Exposition des étés 2009 et 2010:
L’émigration aux XVIIe et XVIIIe siècles
Quand il fallait partir chercher du travail ailleurs…
La période la plus intense et la plus féconde de cette émigration savoyarde se développe depuis le milieu du XVIIe siècle jusqu‘au milieu du XVIIIe siècle. Si les premières indications, qui remontent au XIVe siècle, permettent de penser que depuis longtemps déjà, de forts courants d’émigration existaient, ces sources restent trop fragmentaires pour qu’il soit possible de les évaluer.

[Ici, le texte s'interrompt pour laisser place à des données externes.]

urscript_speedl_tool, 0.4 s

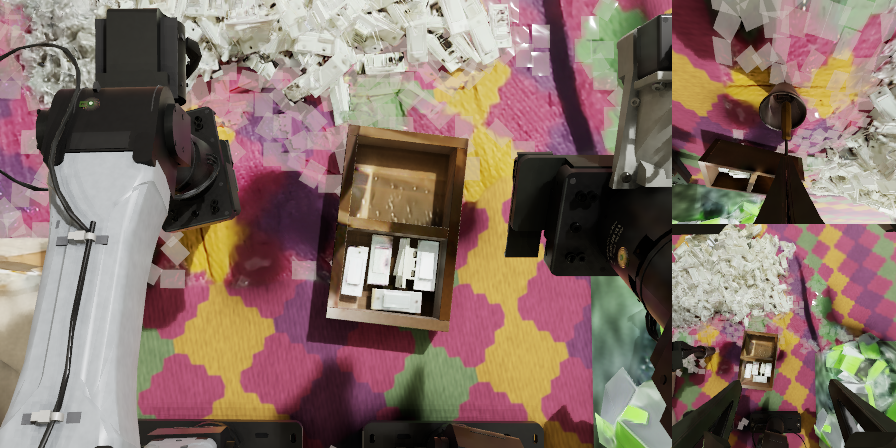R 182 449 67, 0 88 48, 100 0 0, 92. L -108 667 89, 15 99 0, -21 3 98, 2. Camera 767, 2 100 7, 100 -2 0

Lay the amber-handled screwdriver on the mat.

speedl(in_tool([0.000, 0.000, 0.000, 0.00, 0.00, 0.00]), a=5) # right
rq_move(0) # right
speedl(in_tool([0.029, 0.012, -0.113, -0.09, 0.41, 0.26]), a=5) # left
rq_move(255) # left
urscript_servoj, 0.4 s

Il faudra attendre le XVIe siècle pour découvrir l’ampleur de ces migrations, lors du recensement de 1561 pour « la gabelle du sel », celui de 1726 pour « la Consigne des mâles » et celui de 1743, pour « la Capitation Espagnole ».
Certes, les premières causes de l’émigration résident dans le déséquilibre entre les récoltes et les besoins alimentaires de la population. La longueur des hivers en altitude, la faiblesse des rendements et l’irrégularité des récoltes obligent, plus qu’en plaine, hommes et jeunes enfants mâles à partir louer leurs bras ailleurs pendant la morte saison agricole.

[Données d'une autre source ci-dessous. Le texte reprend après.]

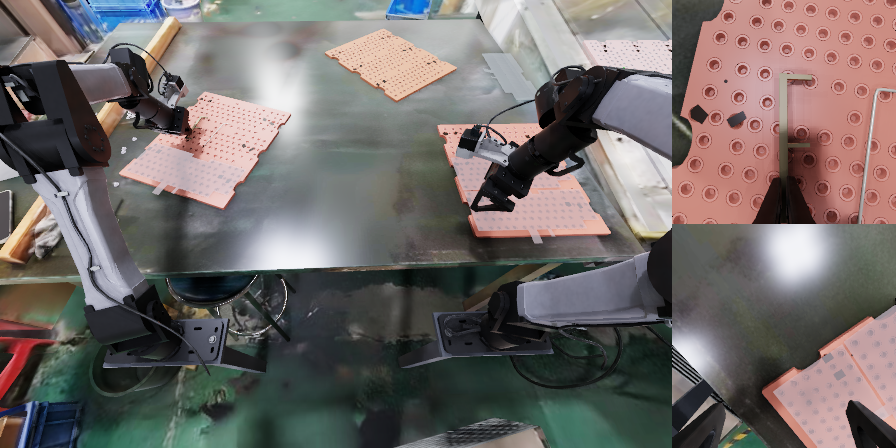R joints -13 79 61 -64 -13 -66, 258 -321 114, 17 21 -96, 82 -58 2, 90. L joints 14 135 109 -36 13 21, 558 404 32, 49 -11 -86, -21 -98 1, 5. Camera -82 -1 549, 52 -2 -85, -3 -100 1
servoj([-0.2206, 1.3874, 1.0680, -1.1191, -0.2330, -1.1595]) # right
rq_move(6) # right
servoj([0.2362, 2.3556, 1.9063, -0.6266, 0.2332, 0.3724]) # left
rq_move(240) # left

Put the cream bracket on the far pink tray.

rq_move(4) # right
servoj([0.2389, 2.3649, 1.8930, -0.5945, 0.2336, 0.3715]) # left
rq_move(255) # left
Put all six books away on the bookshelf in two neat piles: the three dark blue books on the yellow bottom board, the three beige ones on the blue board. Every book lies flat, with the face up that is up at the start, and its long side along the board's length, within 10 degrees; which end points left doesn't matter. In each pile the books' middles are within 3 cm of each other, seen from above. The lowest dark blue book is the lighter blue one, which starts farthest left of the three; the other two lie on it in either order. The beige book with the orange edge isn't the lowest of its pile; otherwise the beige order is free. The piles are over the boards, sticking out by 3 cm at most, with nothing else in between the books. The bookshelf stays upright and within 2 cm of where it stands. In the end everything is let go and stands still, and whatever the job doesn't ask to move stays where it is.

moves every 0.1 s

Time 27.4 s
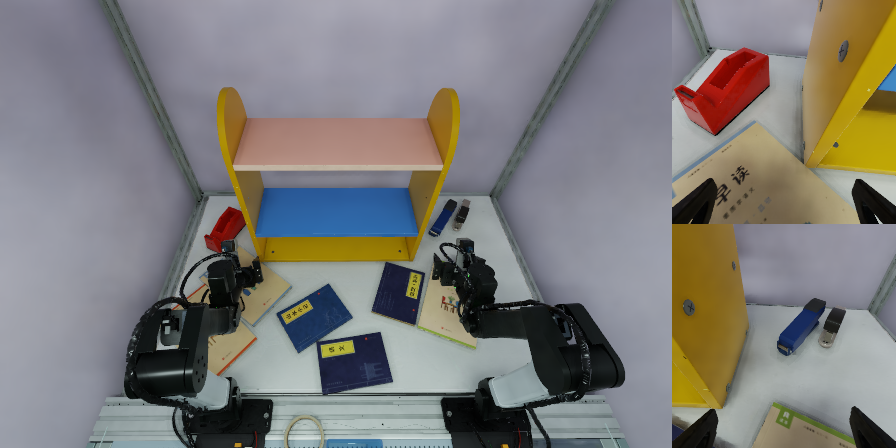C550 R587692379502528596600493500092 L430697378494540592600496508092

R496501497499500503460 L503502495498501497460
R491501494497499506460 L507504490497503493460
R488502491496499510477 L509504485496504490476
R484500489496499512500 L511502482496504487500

Les départs avaient lieu aux premières neiges et les retours au printemps, afin d’assurer les travaux des champs et l’inalpage* du bétail (*montée des troupeaux en alpage).

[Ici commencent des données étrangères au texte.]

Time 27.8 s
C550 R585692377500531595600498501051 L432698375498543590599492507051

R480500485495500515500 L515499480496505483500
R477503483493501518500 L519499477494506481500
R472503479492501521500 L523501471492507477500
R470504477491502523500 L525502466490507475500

Le départ du Petit Savoyard
Illustration Musée d'Art et d'Histoire de Chambéry
Ces raisons sont particulièrement accentuées avec le « Petit Age glaciaire ». Il sévit dès le début du XIVe siècle jusqu’aux années 1860 et est marqué par trois phases particulièrement virulentes avec enchaînements d’intempéries (inondations, avalanches, crues glacières) : de 1303 à 1380, durant le dernier tiers du XVIe siècle et de 1815 à 1860.
Disettes et épidémies, comme la dernière peste de 1630, constituent également des motifs importants de migration.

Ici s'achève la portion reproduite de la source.